The Comparison to a Prophet and the Absence of a Halakhic Framework for a False Messiah
The text states that unlike a false prophet, which is a prohibition, there is no defined prohibition against “being a false Messiah,” and in a case where a person believes he is the Messiah, he may not be lying at all, but rather mistaken or ill. It concludes that since there is no prohibition, there are no halakhic criteria that define when one violates it, and therefore the entire issue is not really a halakhic issue but a sociological one. It emphasizes that although “everyone understands there’s a problem with it,” it is hard to point to a technical transgression in joining a false messianic movement, aside from lying in certain cases. It compares this to idolatry, where there is an explicit command, “do not do,” and argues that here the Torah does not explicitly say “do not follow him,” so the ambiguity remains.
Shabbetai Tzvi, Later Indications, and What Is Expected of a Person at the Beginning
The text argues that in the case of Shabbetai Tzvi, his conversion to Islam provides a strong retrospective indication of spiritual corruption, but those who joined him at the beginning did not know that would happen. It raises the question of what is expected of a person at the initial stage and whether there are indications “in the mode of conduct” that hint in real time whether this is a true Messiah or not. It says the phenomenon is dangerous and people warn against it, but the central question is how to judge it and how to make a diagnosis.
Religious Zionism as Messianism in Quotation Marks
The text points toward a “more charged” question that touches the present: whether Religious Zionism is false messianism or “messianism” in quotation marks. It states that in his view there are indeed elements of that, and that one must discuss what yes and what no, and to what extent, without declaring it absolutely one way or the other.
The Question of Definition and the Methodological Difficulty in Establishing Criteria
The text raises the question whether “false messianism” means a person or movement claiming that it was chosen by God to be the Messiah when that is not true, and answers that the problem is not just error but “problematic” error that people fight against even though there is no formal transgression. It notes that the greatest difficulty in the work on which he is drawing was the methodological question: what can one rely on in order to define criteria when there is no verse, homiletic teaching, or binding foundation. It proposes a historical method of taking phenomena that were judged as false messianism and trying to distill criteria from them, but immediately presents the possible criticism: who says that historical judgment was correct? It gives as an example Molkho, regarding whom there is ambivalence among later authorities (Acharonim), and the fact that leading rabbis fell for Shabbetai Tzvi, and the later suspicion directed at Rabbi Yonatan Eybeschutz by Rabbi Yaakov Emden concerning Sabbatean influences in his kabbalistic writings, while asking “who says that’s invalid” if we are talking about an influence of thought-style rather than following Shabbetai Tzvi himself.
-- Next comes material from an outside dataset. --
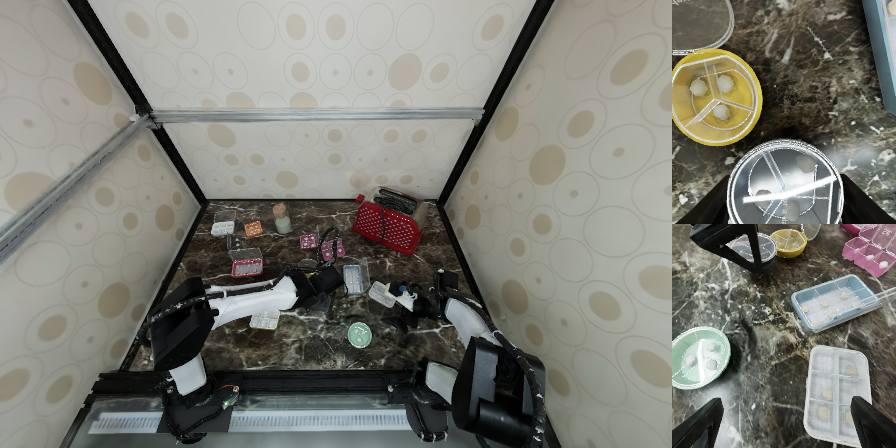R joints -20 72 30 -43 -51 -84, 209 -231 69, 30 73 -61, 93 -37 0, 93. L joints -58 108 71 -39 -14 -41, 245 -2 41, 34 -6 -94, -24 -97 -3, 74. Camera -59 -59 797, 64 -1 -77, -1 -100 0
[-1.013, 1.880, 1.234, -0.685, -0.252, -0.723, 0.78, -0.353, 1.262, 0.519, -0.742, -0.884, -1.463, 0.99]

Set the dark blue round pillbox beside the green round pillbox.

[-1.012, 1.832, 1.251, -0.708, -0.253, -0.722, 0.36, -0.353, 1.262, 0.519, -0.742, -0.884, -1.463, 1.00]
Maimonides on the Twelfth Principle and the Warning Against Calculating the End
Maimonides is cited as defining the twelfth foundation as “the days of the Messiah” and requiring one “to believe and affirm that he will come,” without saying “he is delayed,” with “though he tarry, wait for him.” Maimonides forbids setting a time and interpreting verses in order to derive from them the time of his coming, and cites the sages’ statement, “May the spirit of those who calculate the end expire,” while requiring one to believe in him “out of greatness and love” and to pray for his coming in accordance with the words of the prophets “from Moses to Malachi.” Maimonides states that one who doubts him or belittles the matter denies the Torah, which promised him explicitly in the section of Balaam and in the section of “You are standing today.” Maimonides adds that included in this principle is that Israel has no king except from David and specifically from the seed of Solomon, and it is said that anyone who disputes concerning this family thereby denies God and the words of His prophets, while the text hesitates over whether the meaning is denial of the coming of the Messiah or removing kingship from the House of David.
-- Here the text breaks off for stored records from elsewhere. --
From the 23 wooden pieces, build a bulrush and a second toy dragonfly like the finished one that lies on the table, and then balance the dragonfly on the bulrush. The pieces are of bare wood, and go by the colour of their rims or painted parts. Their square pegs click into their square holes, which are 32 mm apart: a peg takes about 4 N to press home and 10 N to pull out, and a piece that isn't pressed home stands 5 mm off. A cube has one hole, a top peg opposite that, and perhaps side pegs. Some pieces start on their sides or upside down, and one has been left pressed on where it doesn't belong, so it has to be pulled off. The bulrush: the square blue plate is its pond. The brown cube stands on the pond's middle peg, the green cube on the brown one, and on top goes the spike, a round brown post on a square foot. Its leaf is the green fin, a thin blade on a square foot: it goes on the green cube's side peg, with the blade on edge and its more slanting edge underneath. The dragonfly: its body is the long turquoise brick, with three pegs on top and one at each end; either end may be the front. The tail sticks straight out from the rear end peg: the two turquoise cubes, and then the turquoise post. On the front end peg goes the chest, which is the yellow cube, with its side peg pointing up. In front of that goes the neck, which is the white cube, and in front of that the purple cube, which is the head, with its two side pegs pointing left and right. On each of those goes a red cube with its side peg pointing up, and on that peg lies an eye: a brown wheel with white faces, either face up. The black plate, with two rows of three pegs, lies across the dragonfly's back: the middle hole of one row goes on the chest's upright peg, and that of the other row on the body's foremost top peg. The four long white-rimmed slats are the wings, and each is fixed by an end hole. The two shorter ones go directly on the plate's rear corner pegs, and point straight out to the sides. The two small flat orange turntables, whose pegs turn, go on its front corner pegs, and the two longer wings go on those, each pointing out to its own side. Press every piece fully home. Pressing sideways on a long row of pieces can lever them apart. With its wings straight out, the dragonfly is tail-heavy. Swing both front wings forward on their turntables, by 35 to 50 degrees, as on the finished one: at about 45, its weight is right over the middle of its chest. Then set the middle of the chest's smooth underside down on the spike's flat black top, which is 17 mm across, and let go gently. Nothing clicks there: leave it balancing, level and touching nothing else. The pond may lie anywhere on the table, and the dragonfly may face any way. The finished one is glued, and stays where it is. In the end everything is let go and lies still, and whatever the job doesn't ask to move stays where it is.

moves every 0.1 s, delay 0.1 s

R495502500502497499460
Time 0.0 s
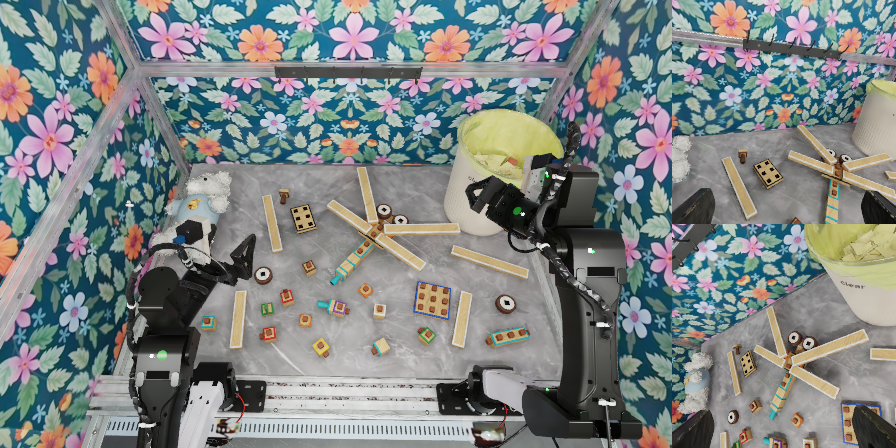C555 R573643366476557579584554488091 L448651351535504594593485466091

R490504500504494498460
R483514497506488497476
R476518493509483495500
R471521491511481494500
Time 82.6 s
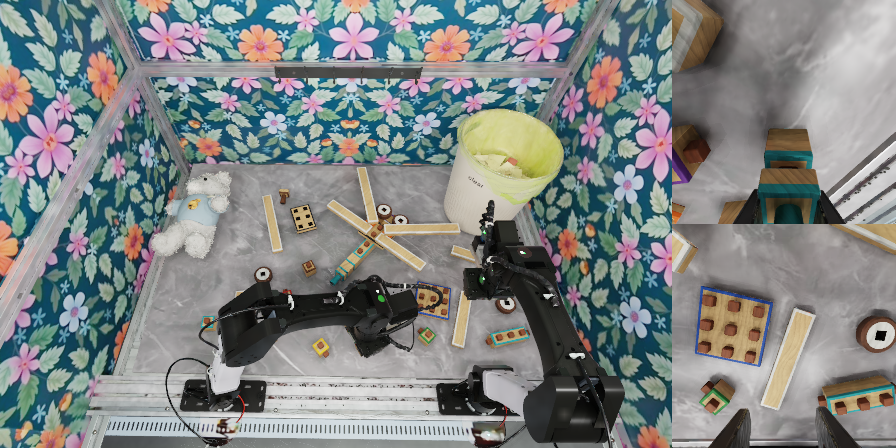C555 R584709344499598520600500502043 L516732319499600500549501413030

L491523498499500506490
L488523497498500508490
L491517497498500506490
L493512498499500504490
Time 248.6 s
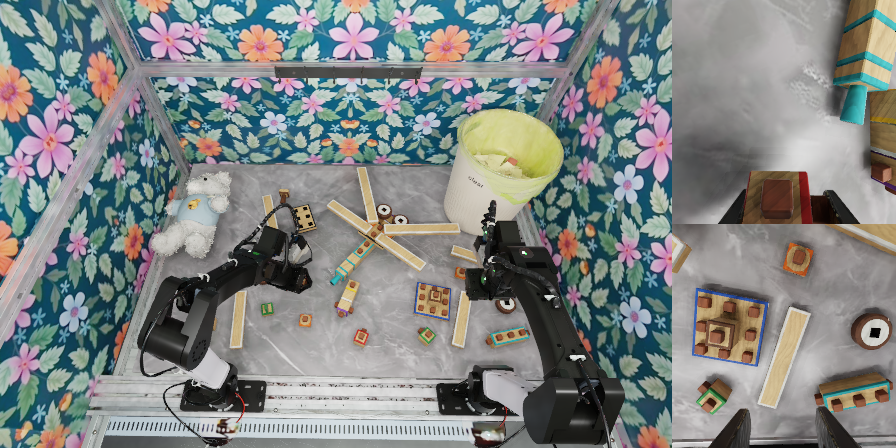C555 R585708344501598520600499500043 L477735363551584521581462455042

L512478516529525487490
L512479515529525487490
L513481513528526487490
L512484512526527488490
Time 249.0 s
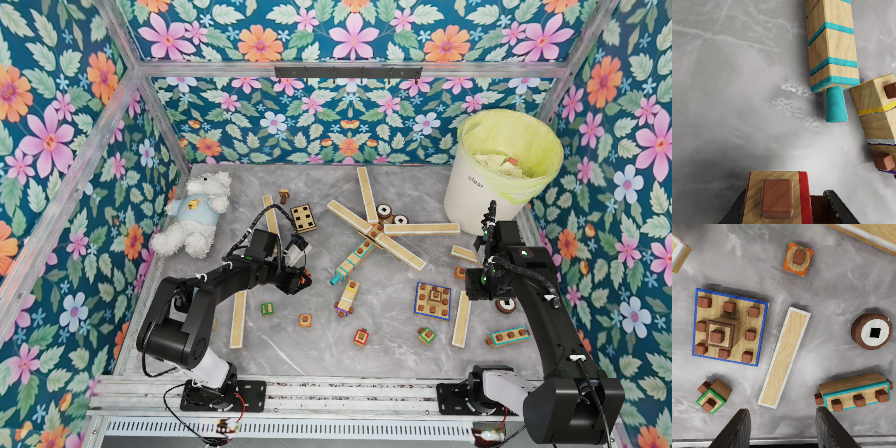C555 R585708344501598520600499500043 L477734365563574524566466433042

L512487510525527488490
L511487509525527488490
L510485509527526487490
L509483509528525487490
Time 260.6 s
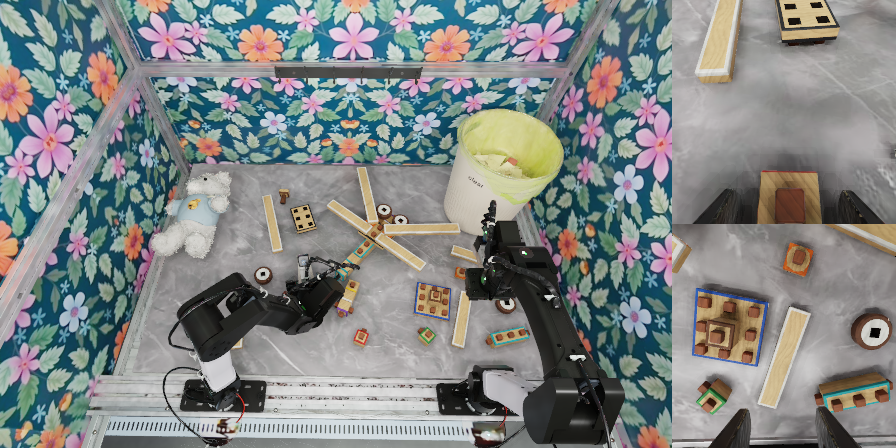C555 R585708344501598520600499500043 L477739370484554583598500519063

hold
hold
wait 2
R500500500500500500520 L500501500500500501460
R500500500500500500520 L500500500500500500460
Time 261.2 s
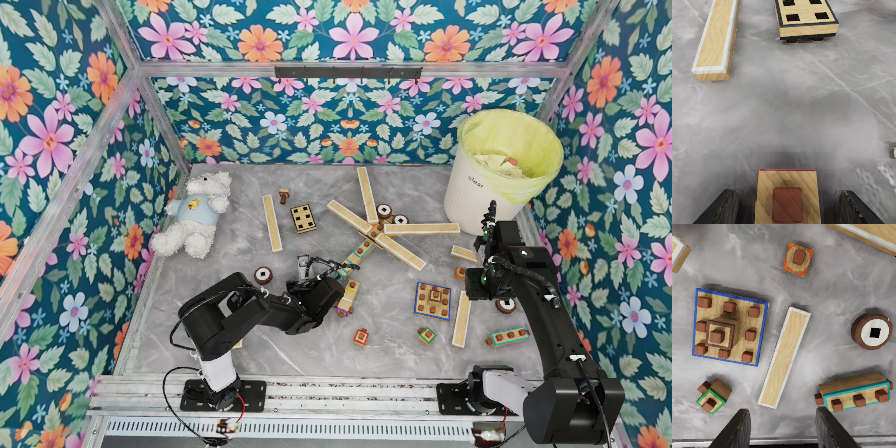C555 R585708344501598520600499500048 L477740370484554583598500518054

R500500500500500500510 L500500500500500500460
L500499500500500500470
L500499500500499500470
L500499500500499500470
Rabbi Hillel in Sanhedrin and the Scriptural Basis for Belief in the Messiah
The text brings Rabbi Hillel, who says, “Israel has no Messiah, for they already consumed him in the days of Hezekiah,” and presents this as similar to the claim “we did not merit it.” It cites Rav Yosef’s response, “May the Master forgive Rabbi Hillel,” and the argument that Zechariah prophesied in the Second Temple period after Hezekiah, together with the verse, “Rejoice greatly, daughter of Zion… behold, your king shall come to you… humble and riding on a donkey, on a colt, the foal of a she-ass,” in order to show that the claim there is no Messiah cannot stand. From this it concludes that a general question arises regarding the principles: is the belief based on a tradition from Sinai or on prophecies and verses, because if the basis is interpretation of verses one can argue and propose other interpretations. It emphasizes that in the Talmud the response to Rabbi Hillel comes from a verse and not from “a law given to Moses at Sinai,” and presents this as weakening the foundation compared to a claim of binding tradition.
Prophecy as What Ought to Be, Free Choice, and “I Regret That I Made Them”
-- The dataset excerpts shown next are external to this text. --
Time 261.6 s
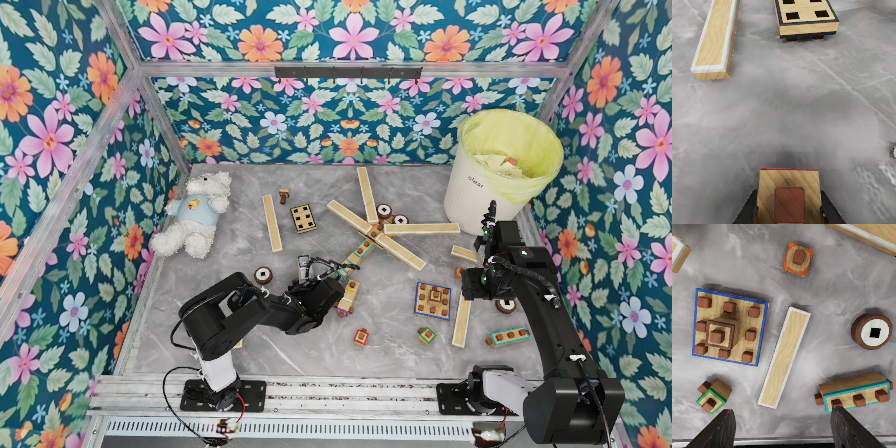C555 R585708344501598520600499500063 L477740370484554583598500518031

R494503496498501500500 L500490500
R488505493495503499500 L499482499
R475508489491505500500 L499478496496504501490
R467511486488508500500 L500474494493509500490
The text cites Leibowitz quoting Tosafot, according to whom “a prophet prophesies only about what ought to be,” and connects this to Rashi’s example on “he turned this way and that way and saw that there was no man” as evidence for the idea that prophecy can be a diagnosis of the present rather than a prediction of a future independent of the present. It presents the Shelah as arguing that all prophecies are an observation of the present and of what ought to be, and from this follows that prophecies can fail because of free choice. It raises the difficulty of “a favorable prophecy” and proposes a distinction between prophecies in which the Holy One, blessed be He, “dictates the future” and prophecies that depend on human choice and are therefore not necessary knowledge of what will happen. It interprets “for I regret that I have made them” in Genesis 6 in its simple sense, as saying that the Holy One, blessed be He, did not “foresee” what would happen because He gave free choice, and argues that something not determined by the present “no one can know,” including the Holy One, blessed be He, as long as the choice remains open.
Testing a False Prophet and the Need for Prophecies to Be Fulfilled
The text asks how the category of a false prophet can arise if reality changes because of free choice, and brings the answer that a favorable prophecy is not revoked and that one should “test him several times.” It proposes that when a prophet is appointed, the Holy One, blessed be He, initially gives him several prophecies whose fulfillment He will ensure in order to make testing possible, and once his prophecy has been established there is no further need to test him every time. It sets this in tension with the Torah’s warning against one who performs “signs and wonders” and emphasizes the use of fulfillment as a mode of testing.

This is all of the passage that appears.